Потом бац! — инсульт. Кое-как выжил. Но охромел, окосел, закартавил, зачавкал… Левую ногу волочил как деревянную. Говорили, что работоспособной у него осталась только примерно пятая часть мозга…
Может, и врали, кто их знает.
Буряков вспомнил, как однажды тайком наблюдал за ним. Они столкнулись в студийных залах одной радиостанции. То есть что значит столкнулись? — Буряков профессора приметил, а тот — нет. В ту пору Сучасный уже был автором издательства «Замок», Буряков редактировал, они активно работали, печатали неуклонно раскручивавшиеся романы… пришел настоящий успех, профессора осаждали толпы безумных поклонниц. Зачем в тот раз оказался на радио Сучасный, Буряков так и не узнал. Самого его пригласили в какую-то пятнадцатиминутку рассказать о новых книгах.
Вероятно, Сучасный тоже дожидался, когда позовут в студию. Но он, в отличие от Бурякова, не терял времени даром.

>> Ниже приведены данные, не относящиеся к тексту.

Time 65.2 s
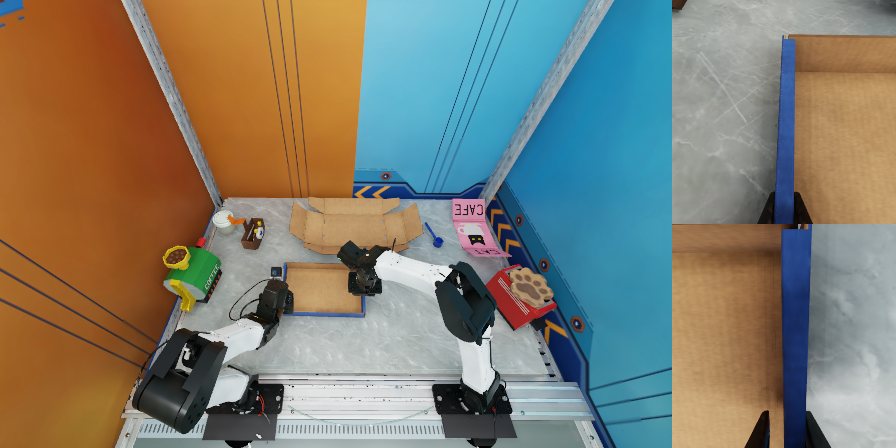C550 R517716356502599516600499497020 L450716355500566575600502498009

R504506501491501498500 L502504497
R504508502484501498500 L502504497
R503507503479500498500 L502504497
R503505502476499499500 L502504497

Сбоку от кресла стояла его палка. Левая рука висела недвижной плетью. Зато правая действовала вовсю: ни на секунду не прерываясь, Сучасный крупным детским почерком писал в тетради двойного формата — писал строку за строкой, строку за строкой, строку за строкой. Останавливался он, только чтобы перевернуть страницу. После чего, не потеряв ни одного мгновения, продолжал без устали наворачивать круглые вавилоны успевающего второклассника…
Больше всего Бурякова поразило выражение перекошенного лица. Сращение двух античных масок: левую часть занимала трагическая, правую — комическая, в целом же оно, будто вылепленное из мертвой глины, было совершенно неподвижным. Казалось, что и глаза не живут, а только изредка моргают.
…В конце аллеи справа показался разъездной минивэн издательства.
Сбавил скорость, свернул, покатил ко второму подъезду.
Вадик помахал рукой из-за стекла.
Буряков растоптал окурок, легко сбежал по ступеням и быстро пошел к машине, заранее готовя лицо к радостной и заботливой улыбке.
Часы
Понимаю, что ничего оригинального в этом высказывании нет: метро я не люблю.
Турникеты минуешь более или менее независимо, но уже эскалатор вторгается в твое личное пространство случайными толчками дробно сбегающих.
А в набитом вагоне и вовсе стискивают хуже, чем сигарету в полной пачке: ногти обломаешь, пока выцарапаешь.
Особенно раздражает, если тащишься по совершенно никчемному делу. И делом-то нельзя назвать. Глупость одна.
Но все равно: громыхай свои девять станций. Главное — глаза куда-нибудь упереть.
Несколько минут я смотрел на девушку у дверей. Она стояла спиной, отражение бледного лица дрожало, расплываясь, и ртутно вспыхивало, когда вагон пролетал мимо одной из ламп, что развешены в туннелях. Ухо, полузакрытое краем берета, затылок с забранными кверху темными волосами, поднятый воротник черной куртки. Отражение дрожало и плыло, и, в общем-то, трудно было понять, как выглядит ее лицо на самом деле.
Лампы шмыгали белыми мышами. В глубине туннеля их растворяла черная вода.
Может быть, мы могли бы познакомиться… понравиться друг другу. Кто его знает: даже полюбить.